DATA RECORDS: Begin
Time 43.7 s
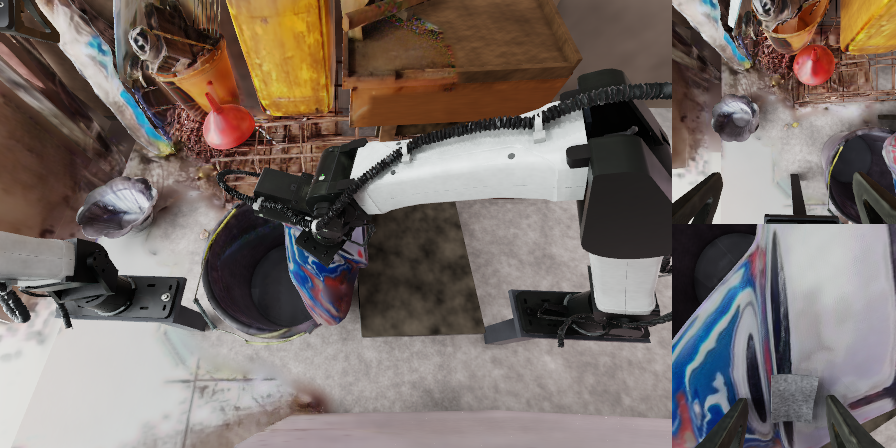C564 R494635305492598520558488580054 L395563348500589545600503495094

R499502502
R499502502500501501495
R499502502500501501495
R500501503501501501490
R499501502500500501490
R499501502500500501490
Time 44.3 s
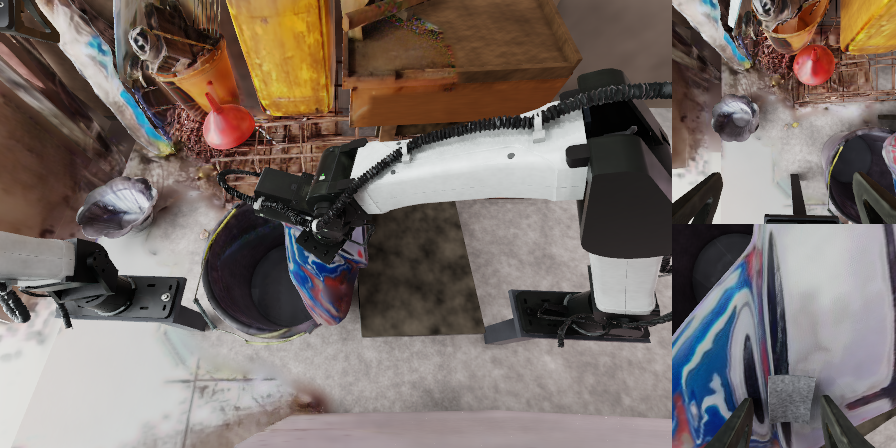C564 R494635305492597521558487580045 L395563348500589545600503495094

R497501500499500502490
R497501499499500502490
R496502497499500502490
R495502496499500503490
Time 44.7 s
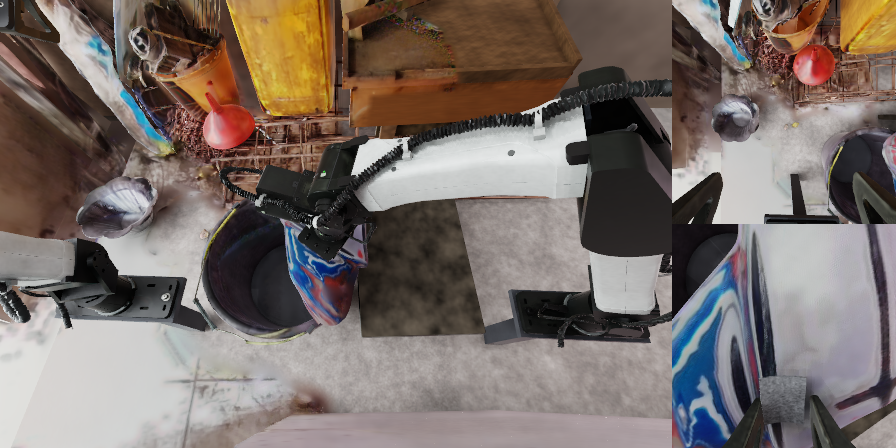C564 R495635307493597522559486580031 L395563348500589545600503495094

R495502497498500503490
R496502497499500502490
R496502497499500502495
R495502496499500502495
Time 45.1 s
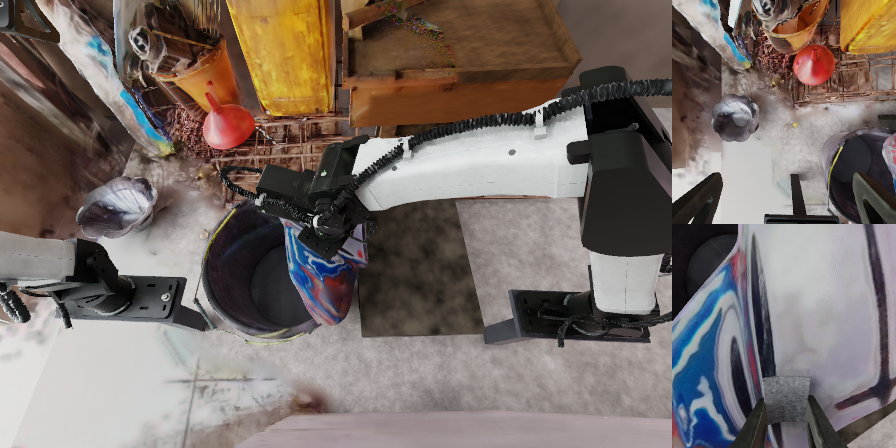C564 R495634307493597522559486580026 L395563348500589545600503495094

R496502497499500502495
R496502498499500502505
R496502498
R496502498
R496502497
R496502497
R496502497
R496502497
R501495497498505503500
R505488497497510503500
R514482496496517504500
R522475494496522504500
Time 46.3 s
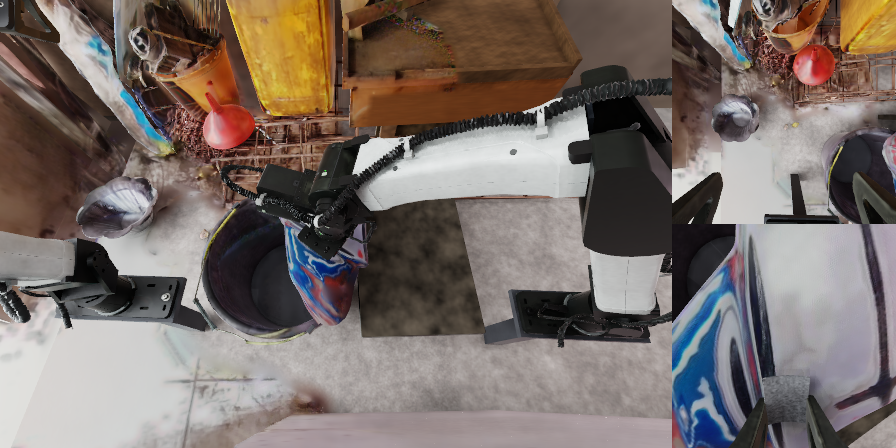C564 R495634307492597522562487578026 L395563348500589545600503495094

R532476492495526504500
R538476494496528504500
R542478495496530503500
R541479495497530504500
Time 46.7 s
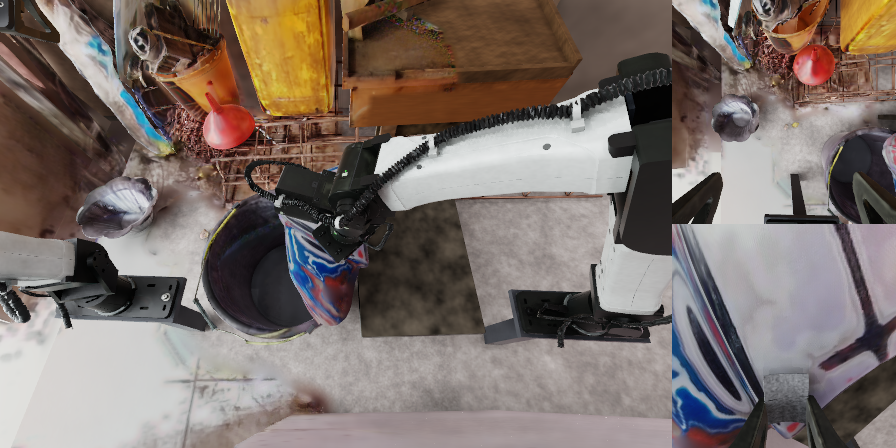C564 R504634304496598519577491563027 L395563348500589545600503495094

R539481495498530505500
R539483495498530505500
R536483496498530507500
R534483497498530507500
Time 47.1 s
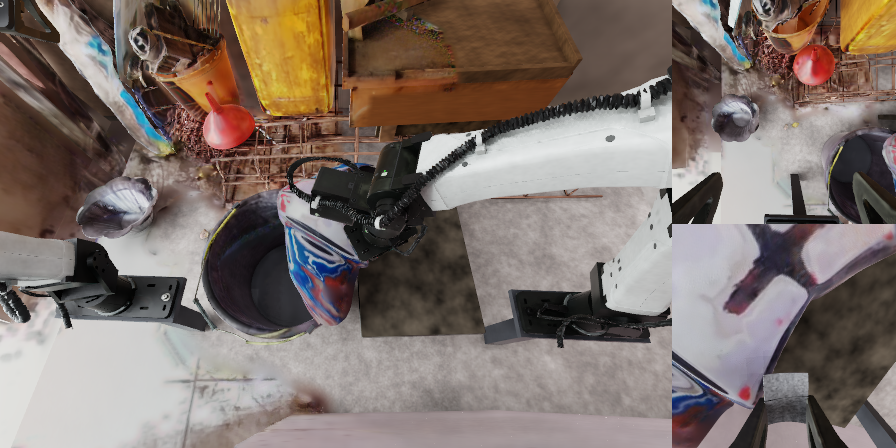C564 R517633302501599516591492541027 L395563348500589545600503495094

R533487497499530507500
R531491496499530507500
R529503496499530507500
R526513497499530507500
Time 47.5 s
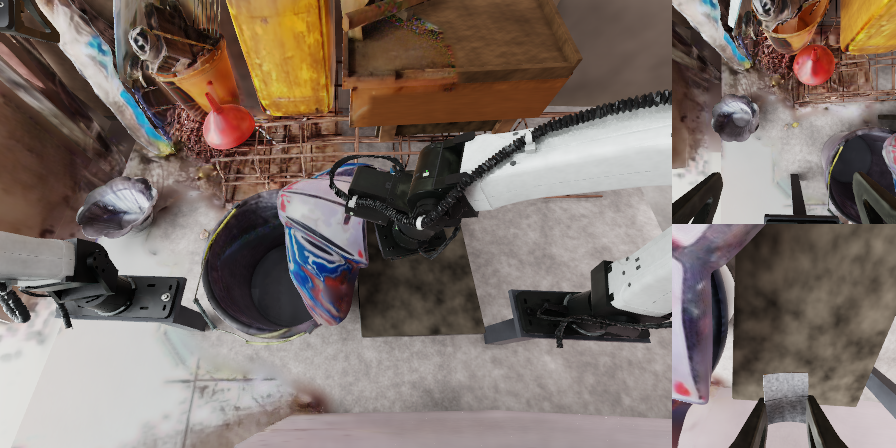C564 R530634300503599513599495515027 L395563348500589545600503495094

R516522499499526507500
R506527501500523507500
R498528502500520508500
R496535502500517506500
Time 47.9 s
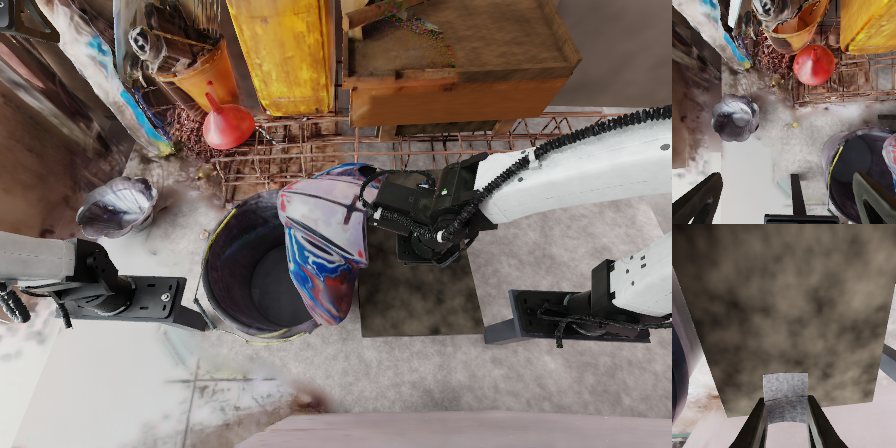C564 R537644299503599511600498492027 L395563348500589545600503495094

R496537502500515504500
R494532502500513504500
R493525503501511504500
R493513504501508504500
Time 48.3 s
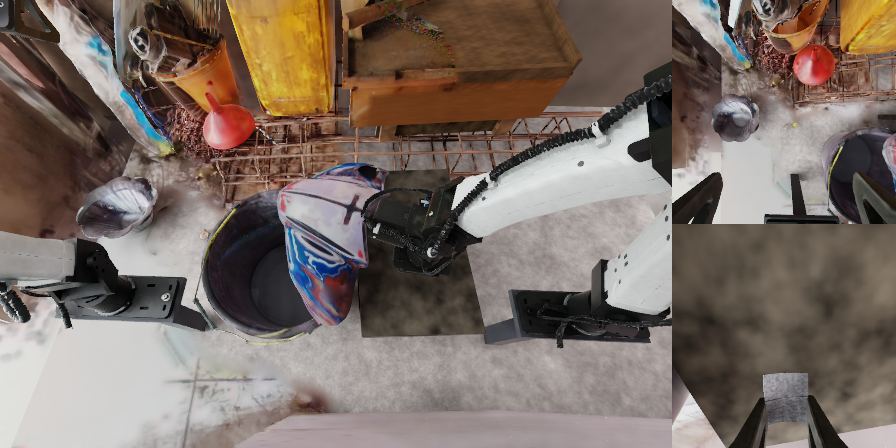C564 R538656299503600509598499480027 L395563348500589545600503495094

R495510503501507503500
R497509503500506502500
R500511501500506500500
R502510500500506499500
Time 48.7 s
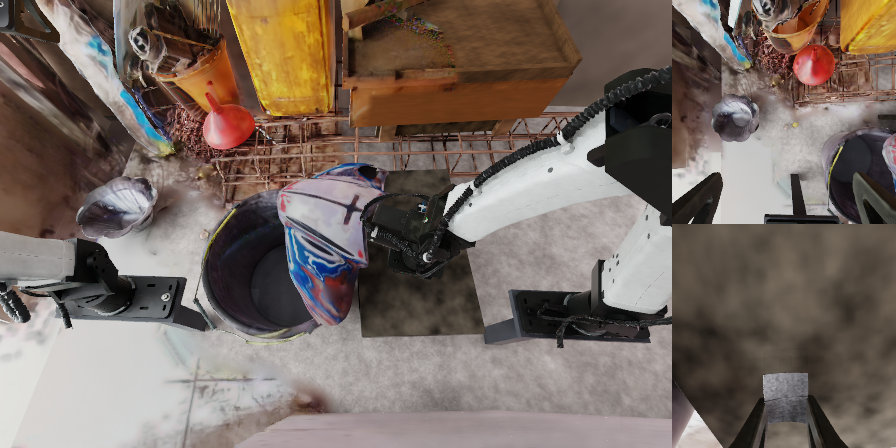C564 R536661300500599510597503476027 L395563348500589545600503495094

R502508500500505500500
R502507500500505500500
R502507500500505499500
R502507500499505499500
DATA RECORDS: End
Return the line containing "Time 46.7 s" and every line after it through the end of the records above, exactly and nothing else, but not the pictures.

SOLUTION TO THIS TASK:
Time 46.7 s
C564 R504634304496598519577491563027 L395563348500589545600503495094

R539481495498530505500
R539483495498530505500
R536483496498530507500
R534483497498530507500
Time 47.1 s
C564 R517633302501599516591492541027 L395563348500589545600503495094

R533487497499530507500
R531491496499530507500
R529503496499530507500
R526513497499530507500
Time 47.5 s
C564 R530634300503599513599495515027 L395563348500589545600503495094

R516522499499526507500
R506527501500523507500
R498528502500520508500
R496535502500517506500
Time 47.9 s
C564 R537644299503599511600498492027 L395563348500589545600503495094

R496537502500515504500
R494532502500513504500
R493525503501511504500
R493513504501508504500
Time 48.3 s
C564 R538656299503600509598499480027 L395563348500589545600503495094

R495510503501507503500
R497509503500506502500
R500511501500506500500
R502510500500506499500
Time 48.7 s
C564 R536661300500599510597503476027 L395563348500589545600503495094

R502508500500505500500
R502507500500505500500
R502507500500505499500
R502507500499505499500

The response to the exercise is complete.